Я пробормотал некое подобие приветствия.
— Да залазь же! — крикнул он снова. — До перекрестка еще топать да топать.
Я вскарабкался на сиденье. Он то и дело изучающе косился на меня. Глазки у него были удивительно маленькие и выглядели точно семечки тмина на широком каравае его лица.
— Небось в Шешу идешь, — сказал он, словно ни капли в этом не сомневался.
Я кивнул, решив, что в данном случае лучше в подробности не вдаваться.
— Что-то я на дороге ваших почти не встречаю, — заявил возница. И тут до меня дошло, что он принял меня — что он действительно меня принял! — за жителя Болот, так что теперь мне совсем не нужна сложная, только что выдуманная мною история и теперь я уже не беглый раб, а местный уроженец.
Ну и прекрасно! Кстати, этот парень, может, и не знает, что такое книга.
Весь долгий путь до перекрестка, занявший остаток того неторопливо тянувшегося дня и начало вечера, полного золотисто-пурпурных красок огромного, вполнеба, заката, возница рассказывал мне о сложных взаимоотношениях одного тамошнего фермера с его, возницы, родным дядюшкой. Затем переключился на стадо свиней и какой-то клочок земли близ селения Крысиная Вода и некую несправедливость, которую по отношению к нему, вознице, допустили. Я так толком ничего и не понял, но оказался вполне способен в нужных местах кивать и что-то ворчать себе под нос в знак одобрения или неодобрения; этого ему, впрочем, было вполне достаточно.

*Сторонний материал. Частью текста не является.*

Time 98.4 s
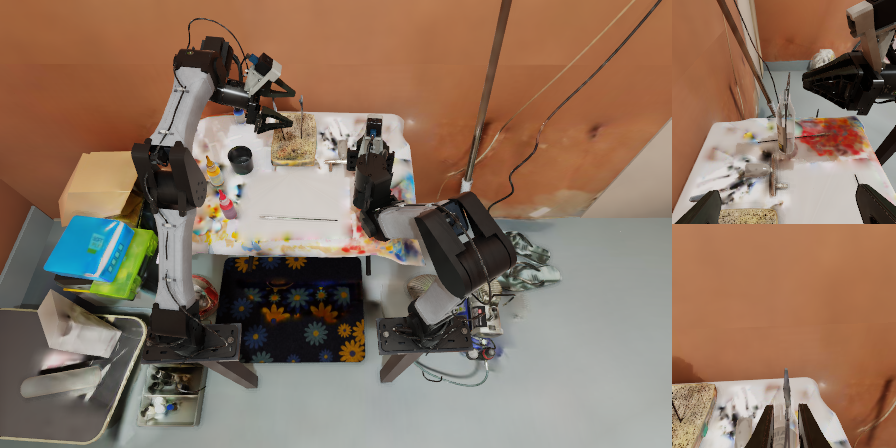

— Всегда любил поговорить с вашими, — заявил он, ссаживая меня у перекрестка. — Совет-то ваш по-прежнему собирается, да? А вот и твоя дорога на Шешу.
Я поблагодарил его и двинулся на юго-запад, навстречу догоравшему закату и вечерним сумеркам. Если Шеша — это селение болотных людей, думал я, то тем лучше.

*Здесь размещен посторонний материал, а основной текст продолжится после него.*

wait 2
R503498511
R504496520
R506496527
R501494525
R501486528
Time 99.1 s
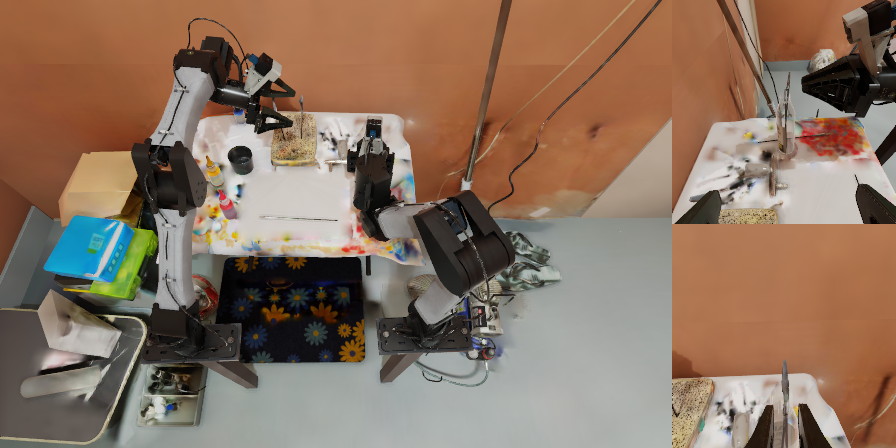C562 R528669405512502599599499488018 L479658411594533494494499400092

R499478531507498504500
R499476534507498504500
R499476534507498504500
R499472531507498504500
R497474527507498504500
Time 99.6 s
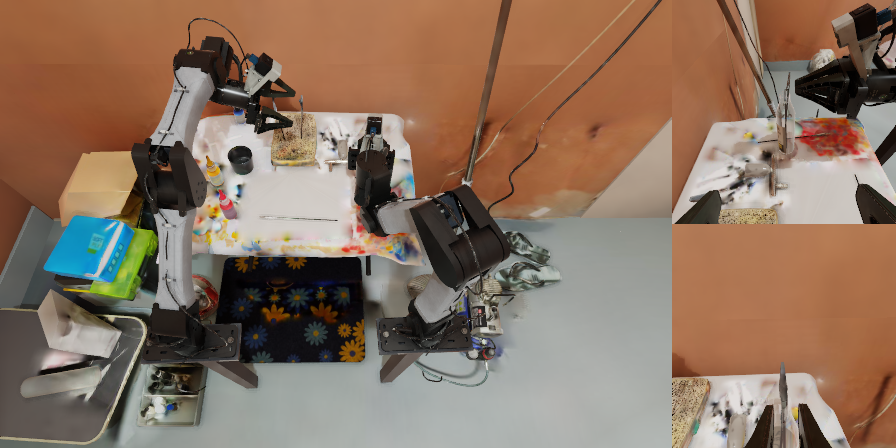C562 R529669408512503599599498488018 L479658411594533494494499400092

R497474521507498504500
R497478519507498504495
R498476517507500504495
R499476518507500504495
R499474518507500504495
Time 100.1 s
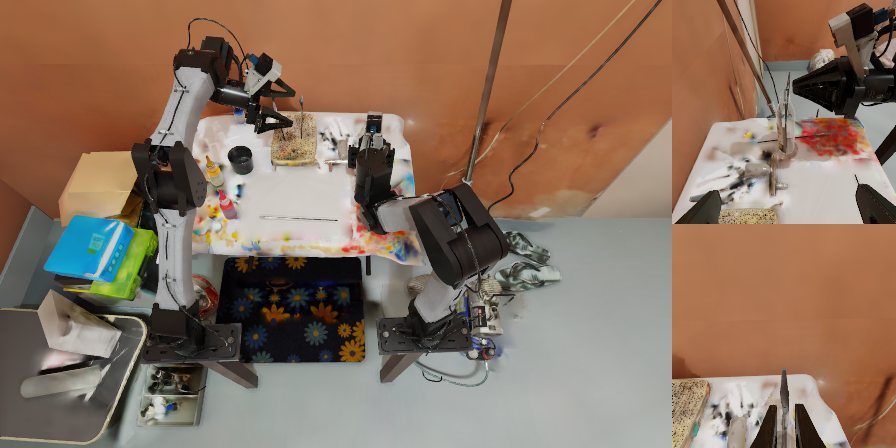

Через некоторое время я остановился, расколол между двумя камнями все оставшиеся у меня орехи и съел их один за другим на ходу, потому что голод снова начал донимать меня, становясь совсем уж нестерпимым.
Наконец в густеющих сумерках я увидел впереди мерцание огней. Когда я подошел ближе, то оказалось, что это последние лучи заката играют на поверхности вод. Миновав просторный луг, где паслись коровы, я попал на околицу крошечной деревушки, стоявшей на берегу озера у самой воды. Дома там все были на сваях, и некоторые стояли прямо в озере; к ним вели длинные причалы, к которым было привязано множество лодок. Я не очень хорошо все это разглядел, уж больно устал и очень хотел есть. Меня манило к себе мерцание ласкового желтоватого света в окошке одного из домов; этот свет в сумерках показался мне просто прекрасным. Я подошел к этому дому, взобрался по деревянной лесенке на узкое крылечко и заглянул в открытую дверь. Больше всего это было похоже на гостиницу или пивную. Я увидел перед собой просторную комнату без окон, с низеньким прилавком или буфетной стойкой, но совсем без мебели. Четверо или пятеро мужчин сидели прямо на ковре, которым был застлан пол, и держали в руках маленькие глиняные чашечки. Все они одновременно посмотрели на меня и тут же отвели глаза — видимо, сочли, что неприлично так пялиться на незнакомого человека.
— Ну, входи, парень, входи, — пригласил меня один из них. Все они были темнокожие, довольно хрупкого сложения и невысокие. А когда женщина за прилавком обернулась, мне показалось, что передо мной старая Гамми: те же пронзительные темные глаза, тот же орлиный нос…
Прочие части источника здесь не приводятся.